Incidence coloring of pseudo-Halin graphs

An incidence of a graph G is a pair (v,e) with v∈V(G), e∈E(G), such that v and e are incident. Two distinct incidences (v,e) and (w,f) are adjacent if one of the following holds: (i) v=w, or (ii) v and w are adjacent and vw∈{e,f}. An incidence coloring of a graph G is a mapping from the set of incidences to a color set such that adjacent incidences of G are assigned distinct colors. The incidence chromatic number is the minimum number of colors needed. The incidence coloring conjecture (ICC) stated that the incidence chromatic number of a graph G is at most Δ(G)+2, where Δ(G) is the maximum degree of the graph. Although the conjecture is false in general, it is valid for some classes of graphs.
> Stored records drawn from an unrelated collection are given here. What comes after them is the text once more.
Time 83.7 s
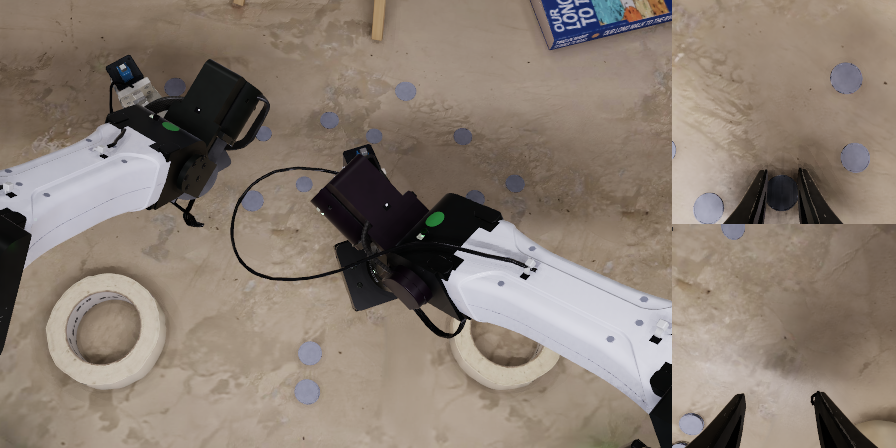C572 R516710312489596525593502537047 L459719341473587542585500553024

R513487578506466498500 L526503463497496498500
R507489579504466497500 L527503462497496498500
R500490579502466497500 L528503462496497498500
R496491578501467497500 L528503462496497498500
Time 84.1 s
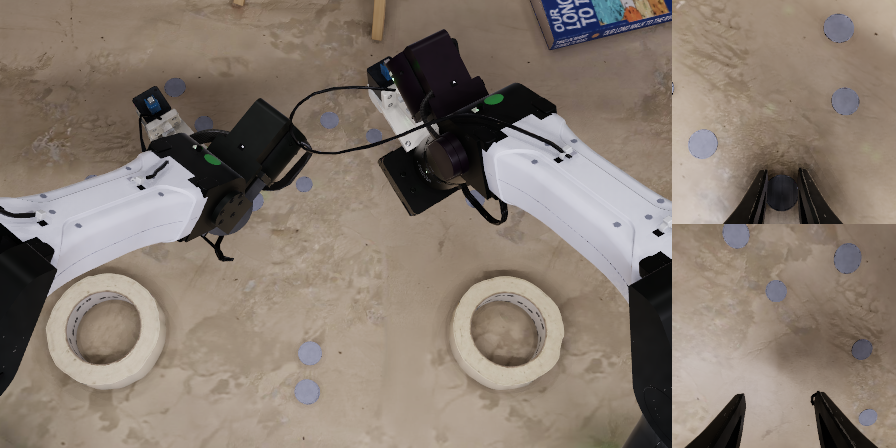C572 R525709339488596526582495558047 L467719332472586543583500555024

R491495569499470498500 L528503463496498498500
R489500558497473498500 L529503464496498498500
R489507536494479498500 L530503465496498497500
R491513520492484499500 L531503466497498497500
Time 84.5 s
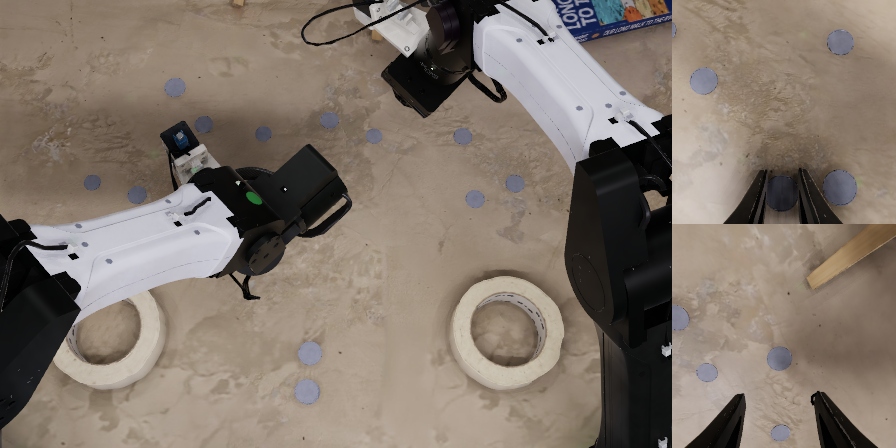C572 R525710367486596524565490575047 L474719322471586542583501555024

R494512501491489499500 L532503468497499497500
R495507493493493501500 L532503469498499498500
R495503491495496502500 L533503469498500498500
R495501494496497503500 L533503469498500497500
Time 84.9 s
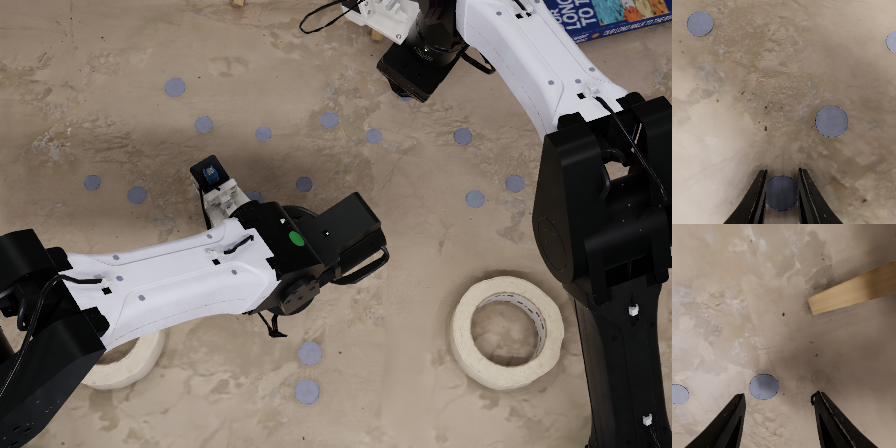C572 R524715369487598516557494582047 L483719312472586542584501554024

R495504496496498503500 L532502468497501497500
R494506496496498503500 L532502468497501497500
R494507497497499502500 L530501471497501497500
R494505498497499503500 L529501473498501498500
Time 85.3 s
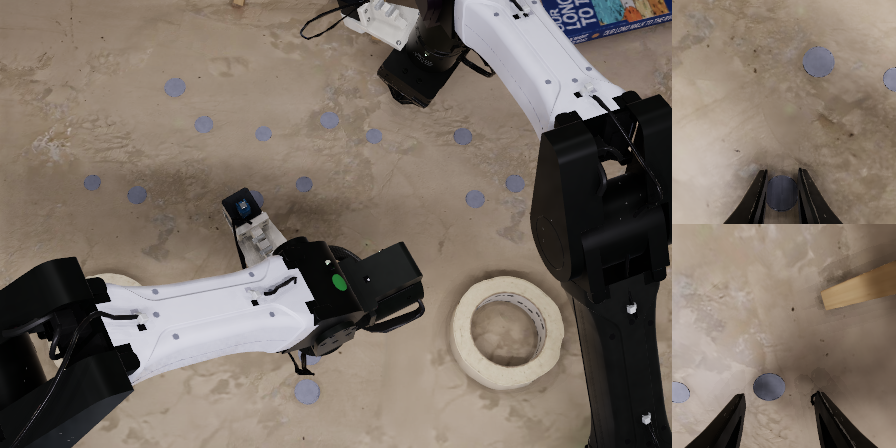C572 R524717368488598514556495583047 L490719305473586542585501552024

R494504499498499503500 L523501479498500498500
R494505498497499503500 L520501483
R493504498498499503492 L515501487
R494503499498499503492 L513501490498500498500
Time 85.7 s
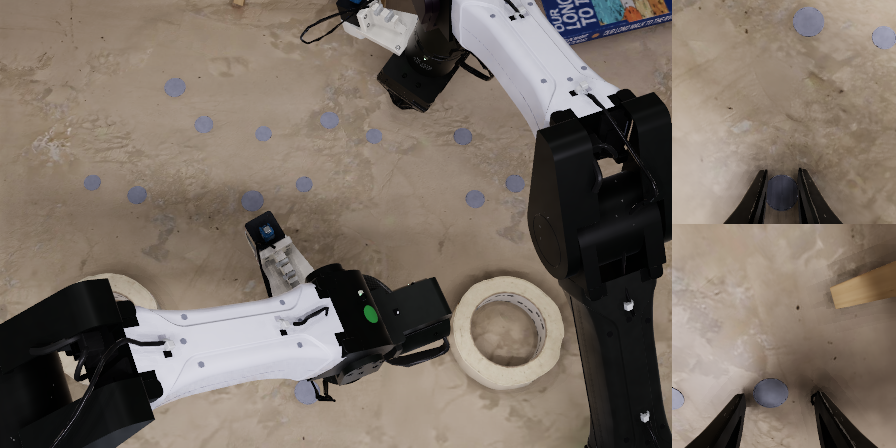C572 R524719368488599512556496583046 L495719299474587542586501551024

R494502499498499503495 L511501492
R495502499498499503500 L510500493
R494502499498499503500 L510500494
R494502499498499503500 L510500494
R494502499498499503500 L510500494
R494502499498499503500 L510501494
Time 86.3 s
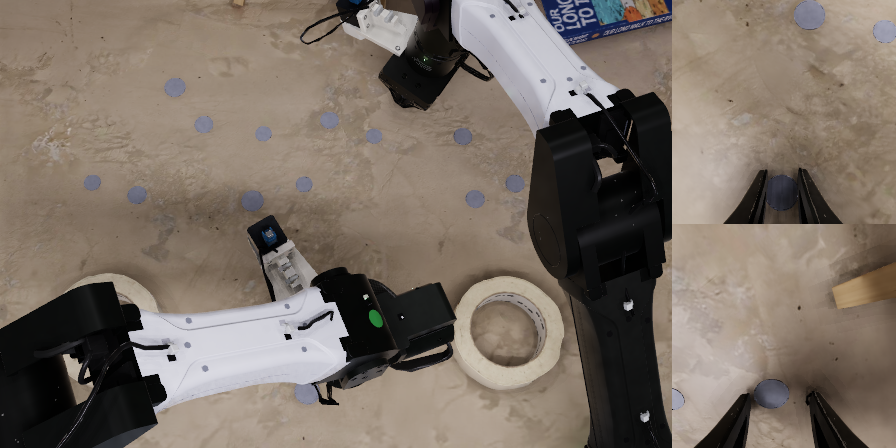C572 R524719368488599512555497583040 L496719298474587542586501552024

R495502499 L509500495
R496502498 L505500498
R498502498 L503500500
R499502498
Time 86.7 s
Maydanskiy (2005) [9] proved the ICC for any graph with Δ(G)=3. Li and Tu (2008) [7] proved that it is NP-complete to determine whether a general graph is incidence k-colorable. In this paper, we consider pseudo-Halin graphs and show that the incidence chromatic number of a 3-regular (pseudo-)Halin graph G other than W4 is 5. A pseudo-Halin graph G with Δ(G)≥4 has an incidence (Δ(G)+2)-coloring.